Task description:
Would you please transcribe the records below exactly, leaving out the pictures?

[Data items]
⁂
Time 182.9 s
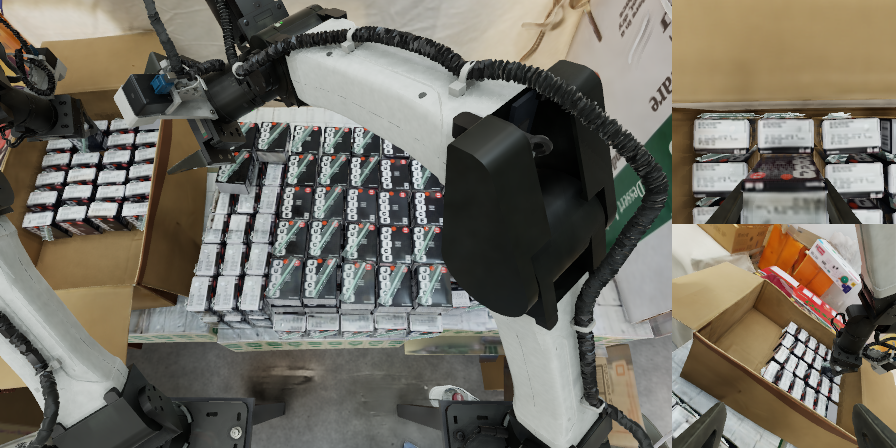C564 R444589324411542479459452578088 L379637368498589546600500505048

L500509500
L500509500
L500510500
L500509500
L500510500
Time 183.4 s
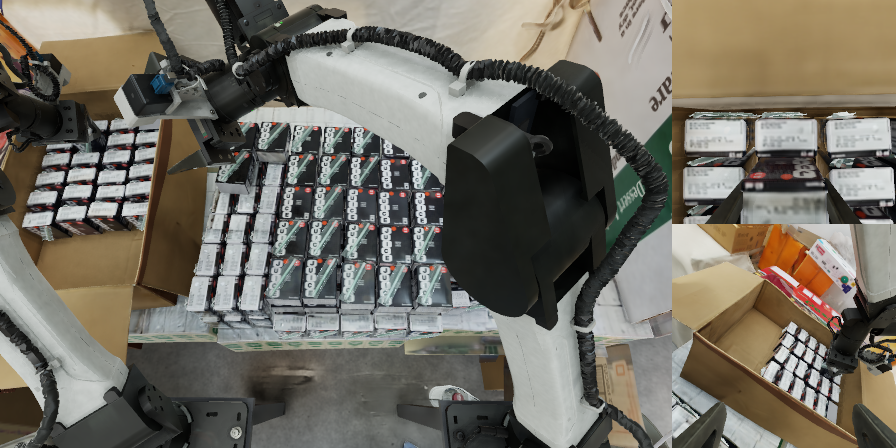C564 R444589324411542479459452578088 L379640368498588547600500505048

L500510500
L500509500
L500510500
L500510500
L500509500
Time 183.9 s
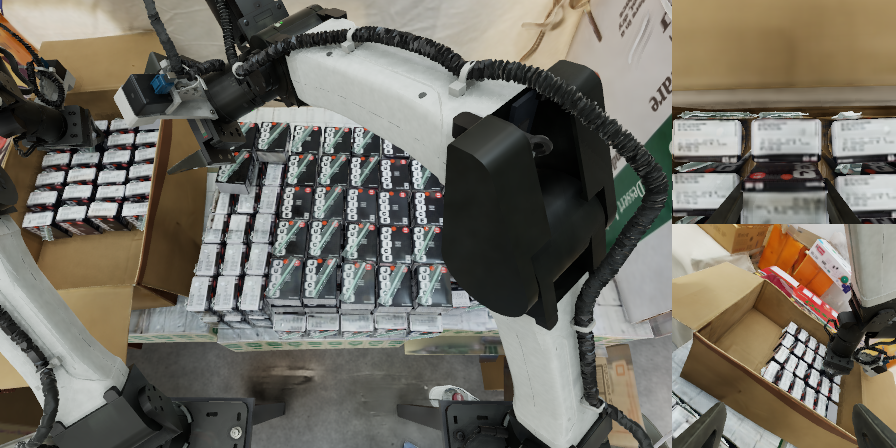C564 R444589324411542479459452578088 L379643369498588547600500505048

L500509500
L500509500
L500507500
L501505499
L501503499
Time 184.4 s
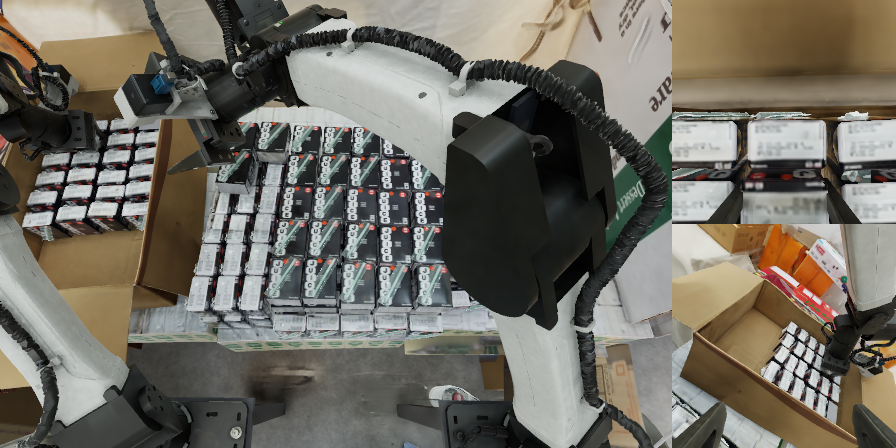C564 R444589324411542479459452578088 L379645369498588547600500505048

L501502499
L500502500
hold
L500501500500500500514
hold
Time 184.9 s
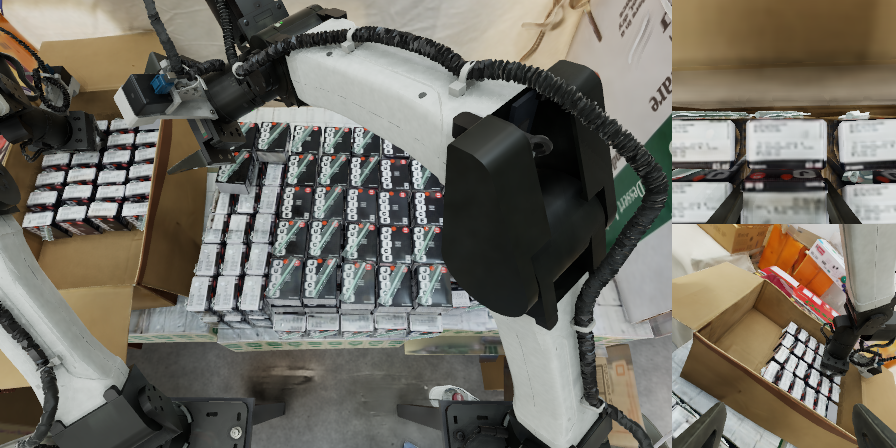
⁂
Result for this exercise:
Time 182.9 s
C564 R444589324411542479459452578088 L379637368498589546600500505048

L500509500
L500509500
L500510500
L500509500
L500510500
Time 183.4 s
C564 R444589324411542479459452578088 L379640368498588547600500505048

L500510500
L500509500
L500510500
L500510500
L500509500
Time 183.9 s
C564 R444589324411542479459452578088 L379643369498588547600500505048

L500509500
L500509500
L500507500
L501505499
L501503499
Time 184.4 s
C564 R444589324411542479459452578088 L379645369498588547600500505048

L501502499
L500502500
hold
L500501500500500500514
hold
Time 184.9 s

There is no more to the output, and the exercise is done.